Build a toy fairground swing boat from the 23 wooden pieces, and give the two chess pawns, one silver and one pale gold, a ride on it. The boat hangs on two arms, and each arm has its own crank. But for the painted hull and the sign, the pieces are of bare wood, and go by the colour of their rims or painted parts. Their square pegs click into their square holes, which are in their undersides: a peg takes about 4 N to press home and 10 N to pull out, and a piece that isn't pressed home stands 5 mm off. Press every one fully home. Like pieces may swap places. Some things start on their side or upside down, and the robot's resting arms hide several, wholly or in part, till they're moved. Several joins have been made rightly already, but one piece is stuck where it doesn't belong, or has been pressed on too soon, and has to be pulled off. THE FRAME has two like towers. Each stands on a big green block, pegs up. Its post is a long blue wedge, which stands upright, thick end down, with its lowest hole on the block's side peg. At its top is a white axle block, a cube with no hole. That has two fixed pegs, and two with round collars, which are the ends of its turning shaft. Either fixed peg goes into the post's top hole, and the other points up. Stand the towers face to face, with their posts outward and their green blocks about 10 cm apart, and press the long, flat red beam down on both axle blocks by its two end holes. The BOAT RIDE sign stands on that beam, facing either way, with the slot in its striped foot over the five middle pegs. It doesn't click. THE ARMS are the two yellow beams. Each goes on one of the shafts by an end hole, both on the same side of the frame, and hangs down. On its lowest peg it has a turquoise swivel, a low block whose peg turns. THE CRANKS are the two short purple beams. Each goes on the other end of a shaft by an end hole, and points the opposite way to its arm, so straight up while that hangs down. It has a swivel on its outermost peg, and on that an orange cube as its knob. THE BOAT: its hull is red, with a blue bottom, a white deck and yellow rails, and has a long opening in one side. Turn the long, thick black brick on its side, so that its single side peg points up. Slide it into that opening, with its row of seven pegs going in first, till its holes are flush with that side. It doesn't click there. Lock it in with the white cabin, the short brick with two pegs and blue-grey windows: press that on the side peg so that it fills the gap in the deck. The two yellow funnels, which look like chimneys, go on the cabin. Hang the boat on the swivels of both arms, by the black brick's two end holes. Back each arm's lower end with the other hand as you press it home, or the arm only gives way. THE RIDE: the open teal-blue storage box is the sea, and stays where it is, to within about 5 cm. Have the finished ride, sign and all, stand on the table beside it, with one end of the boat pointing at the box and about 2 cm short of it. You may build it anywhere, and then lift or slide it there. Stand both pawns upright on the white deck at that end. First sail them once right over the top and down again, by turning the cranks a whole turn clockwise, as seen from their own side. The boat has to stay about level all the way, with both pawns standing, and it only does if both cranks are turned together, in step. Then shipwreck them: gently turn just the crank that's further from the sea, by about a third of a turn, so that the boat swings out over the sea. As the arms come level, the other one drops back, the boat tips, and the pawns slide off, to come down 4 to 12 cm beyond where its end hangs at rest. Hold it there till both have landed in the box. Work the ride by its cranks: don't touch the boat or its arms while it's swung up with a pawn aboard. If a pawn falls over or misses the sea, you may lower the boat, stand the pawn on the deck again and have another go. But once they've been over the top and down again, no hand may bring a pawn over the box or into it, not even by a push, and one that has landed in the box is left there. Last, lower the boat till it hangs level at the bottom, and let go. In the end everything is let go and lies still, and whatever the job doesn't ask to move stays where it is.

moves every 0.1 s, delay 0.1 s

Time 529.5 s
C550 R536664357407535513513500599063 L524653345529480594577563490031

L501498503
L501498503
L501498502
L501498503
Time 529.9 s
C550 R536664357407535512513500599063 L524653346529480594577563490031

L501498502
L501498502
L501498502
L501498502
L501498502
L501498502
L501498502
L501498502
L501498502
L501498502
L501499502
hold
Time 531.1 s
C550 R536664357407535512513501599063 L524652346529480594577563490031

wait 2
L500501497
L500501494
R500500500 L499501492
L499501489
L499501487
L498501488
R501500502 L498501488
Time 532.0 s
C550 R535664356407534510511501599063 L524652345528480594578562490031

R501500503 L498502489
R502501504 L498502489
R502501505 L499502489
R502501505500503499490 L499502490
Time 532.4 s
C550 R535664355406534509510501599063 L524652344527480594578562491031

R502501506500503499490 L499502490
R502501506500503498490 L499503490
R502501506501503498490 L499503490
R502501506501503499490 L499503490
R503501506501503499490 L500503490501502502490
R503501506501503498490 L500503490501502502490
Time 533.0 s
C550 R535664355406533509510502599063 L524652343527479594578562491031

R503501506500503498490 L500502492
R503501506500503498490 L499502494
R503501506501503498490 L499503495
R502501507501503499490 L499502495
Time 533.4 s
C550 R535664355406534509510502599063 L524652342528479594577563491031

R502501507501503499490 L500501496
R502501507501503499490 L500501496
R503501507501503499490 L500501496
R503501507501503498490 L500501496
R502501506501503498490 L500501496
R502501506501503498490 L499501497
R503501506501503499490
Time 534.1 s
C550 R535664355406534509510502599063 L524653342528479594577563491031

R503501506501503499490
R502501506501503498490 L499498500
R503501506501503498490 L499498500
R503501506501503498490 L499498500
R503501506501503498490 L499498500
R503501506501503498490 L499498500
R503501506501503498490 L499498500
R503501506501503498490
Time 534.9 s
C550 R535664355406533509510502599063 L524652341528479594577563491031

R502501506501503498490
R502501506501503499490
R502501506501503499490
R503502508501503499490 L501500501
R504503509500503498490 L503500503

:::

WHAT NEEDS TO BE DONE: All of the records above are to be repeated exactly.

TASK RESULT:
Build a toy fairground swing boat from the 23 wooden pieces, and give the two chess pawns, one silver and one pale gold, a ride on it. The boat hangs on two arms, and each arm has its own crank. But for the painted hull and the sign, the pieces are of bare wood, and go by the colour of their rims or painted parts. Their square pegs click into their square holes, which are in their undersides: a peg takes about 4 N to press home and 10 N to pull out, and a piece that isn't pressed home stands 5 mm off. Press every one fully home. Like pieces may swap places. Some things start on their side or upside down, and the robot's resting arms hide several, wholly or in part, till they're moved. Several joins have been made rightly already, but one piece is stuck where it doesn't belong, or has been pressed on too soon, and has to be pulled off. THE FRAME has two like towers. Each stands on a big green block, pegs up. Its post is a long blue wedge, which stands upright, thick end down, with its lowest hole on the block's side peg. At its top is a white axle block, a cube with no hole. That has two fixed pegs, and two with round collars, which are the ends of its turning shaft. Either fixed peg goes into the post's top hole, and the other points up. Stand the towers face to face, with their posts outward and their green blocks about 10 cm apart, and press the long, flat red beam down on both axle blocks by its two end holes. The BOAT RIDE sign stands on that beam, facing either way, with the slot in its striped foot over the five middle pegs. It doesn't click. THE ARMS are the two yellow beams. Each goes on one of the shafts by an end hole, both on the same side of the frame, and hangs down. On its lowest peg it has a turquoise swivel, a low block whose peg turns. THE CRANKS are the two short purple beams. Each goes on the other end of a shaft by an end hole, and points the opposite way to its arm, so straight up while that hangs down. It has a swivel on its outermost peg, and on that an orange cube as its knob. THE BOAT: its hull is red, with a blue bottom, a white deck and yellow rails, and has a long opening in one side. Turn the long, thick black brick on its side, so that its single side peg points up. Slide it into that opening, with its row of seven pegs going in first, till its holes are flush with that side. It doesn't click there. Lock it in with the white cabin, the short brick with two pegs and blue-grey windows: press that on the side peg so that it fills the gap in the deck. The two yellow funnels, which look like chimneys, go on the cabin. Hang the boat on the swivels of both arms, by the black brick's two end holes. Back each arm's lower end with the other hand as you press it home, or the arm only gives way. THE RIDE: the open teal-blue storage box is the sea, and stays where it is, to within about 5 cm. Have the finished ride, sign and all, stand on the table beside it, with one end of the boat pointing at the box and about 2 cm short of it. You may build it anywhere, and then lift or slide it there. Stand both pawns upright on the white deck at that end. First sail them once right over the top and down again, by turning the cranks a whole turn clockwise, as seen from their own side. The boat has to stay about level all the way, with both pawns standing, and it only does if both cranks are turned together, in step. Then shipwreck them: gently turn just the crank that's further from the sea, by about a third of a turn, so that the boat swings out over the sea. As the arms come level, the other one drops back, the boat tips, and the pawns slide off, to come down 4 to 12 cm beyond where its end hangs at rest. Hold it there till both have landed in the box. Work the ride by its cranks: don't touch the boat or its arms while it's swung up with a pawn aboard. If a pawn falls over or misses the sea, you may lower the boat, stand the pawn on the deck again and have another go. But once they've been over the top and down again, no hand may bring a pawn over the box or into it, not even by a push, and one that has landed in the box is left there. Last, lower the boat till it hangs level at the bottom, and let go. In the end everything is let go and lies still, and whatever the job doesn't ask to move stays where it is.

moves every 0.1 s, delay 0.1 s

Time 529.5 s
C550 R536664357407535513513500599063 L524653345529480594577563490031

L501498503
L501498503
L501498502
L501498503
Time 529.9 s
C550 R536664357407535512513500599063 L524653346529480594577563490031

L501498502
L501498502
L501498502
L501498502
L501498502
L501498502
L501498502
L501498502
L501498502
L501498502
L501499502
hold
Time 531.1 s
C550 R536664357407535512513501599063 L524652346529480594577563490031

wait 2
L500501497
L500501494
R500500500 L499501492
L499501489
L499501487
L498501488
R501500502 L498501488
Time 532.0 s
C550 R535664356407534510511501599063 L524652345528480594578562490031

R501500503 L498502489
R502501504 L498502489
R502501505 L499502489
R502501505500503499490 L499502490
Time 532.4 s
C550 R535664355406534509510501599063 L524652344527480594578562491031

R502501506500503499490 L499502490
R502501506500503498490 L499503490
R502501506501503498490 L499503490
R502501506501503499490 L499503490
R503501506501503499490 L500503490501502502490
R503501506501503498490 L500503490501502502490
Time 533.0 s
C550 R535664355406533509510502599063 L524652343527479594578562491031

R503501506500503498490 L500502492
R503501506500503498490 L499502494
R503501506501503498490 L499503495
R502501507501503499490 L499502495
Time 533.4 s
C550 R535664355406534509510502599063 L524652342528479594577563491031

R502501507501503499490 L500501496
R502501507501503499490 L500501496
R503501507501503499490 L500501496
R503501507501503498490 L500501496
R502501506501503498490 L500501496
R502501506501503498490 L499501497
R503501506501503499490
Time 534.1 s
C550 R535664355406534509510502599063 L524653342528479594577563491031

R503501506501503499490
R502501506501503498490 L499498500
R503501506501503498490 L499498500
R503501506501503498490 L499498500
R503501506501503498490 L499498500
R503501506501503498490 L499498500
R503501506501503498490 L499498500
R503501506501503498490
Time 534.9 s
C550 R535664355406533509510502599063 L524652341528479594577563491031

R502501506501503498490
R502501506501503499490
R502501506501503499490
R503502508501503499490 L501500501
R504503509500503498490 L503500503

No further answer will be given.